While international oil prices are at their lowest in more than a decade comments by the Australian Competition and Consumer Commission (ACCC) chairman Rod Sims suggesting Australian petrol prices should be lowered further have been disputed by those in the industry.
While Sims told The Australian he believed that “retailers’ margins were 6 cents or 7 cents a litre too high and international refiners’ margins were 20 cents compared to the usual 7 cents a litre”Australian Petroleum Statistics produced by the Bureau of Resource & Energy Economics show that for the September Quarter 2015 Australia has among the lowest petrol and diesel prices of all OECD countries.
Caltex spokesman Sam Collyer told C&I Week that although the gross margin on fuel is currently high, it is not a reflection of retailer profitability.

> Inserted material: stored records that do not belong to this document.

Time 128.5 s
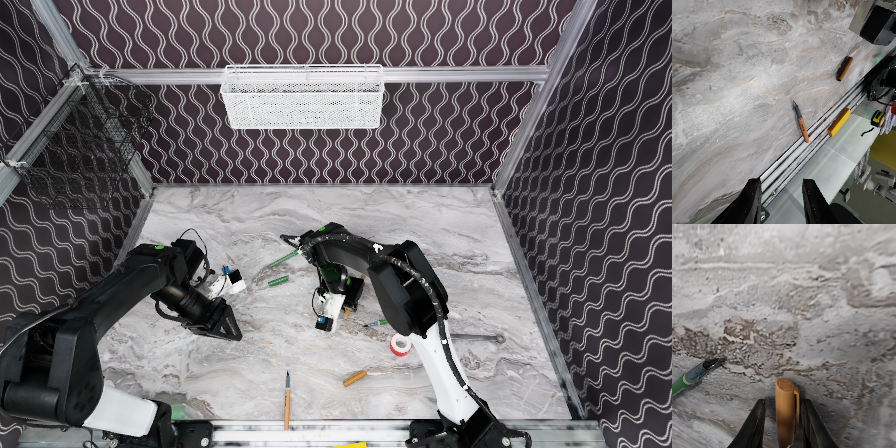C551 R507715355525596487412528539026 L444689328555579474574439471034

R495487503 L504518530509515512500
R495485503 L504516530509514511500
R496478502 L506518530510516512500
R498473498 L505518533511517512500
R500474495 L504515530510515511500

“Gross retail margins shouldn’t be confused with crude oil price fluctuations. Gross margins – the gap between the wholesale price and the price paid by the motorist – vary considerably when you look over a longer period. For example, there have been times in the past 12 months where gross margins have been well below the long-term average,” Collyer said.
“This was particularly the case in February and March last year. The gross margin isn’t a measure of the retailer’s profit. It is instead used to cover all of the operating costs such as power, water, maintenance, rent/loan payments, employee wages and government/regulatory compliance, which can vary between states. It is from the gross margin that the retailer also seeks to make a net profit. We know that this is a low margin, high volume industry as demonstrated by the ACCC’s analysis in 2014 which showed that the real unit net profit on petrol products in the retail sector was 2.22 cents per litre in 2013-14 and averaged 1.35 cpl over the period 2005–06 to 2013–14.”
On December 15, 2015, the ACCC released its fourth quarterly report into the Australian petroleum industry for 2015. At that time Sims noted that “Retail petrol prices did not fall by as much as international prices, in part due to a weaker Australian dollar.”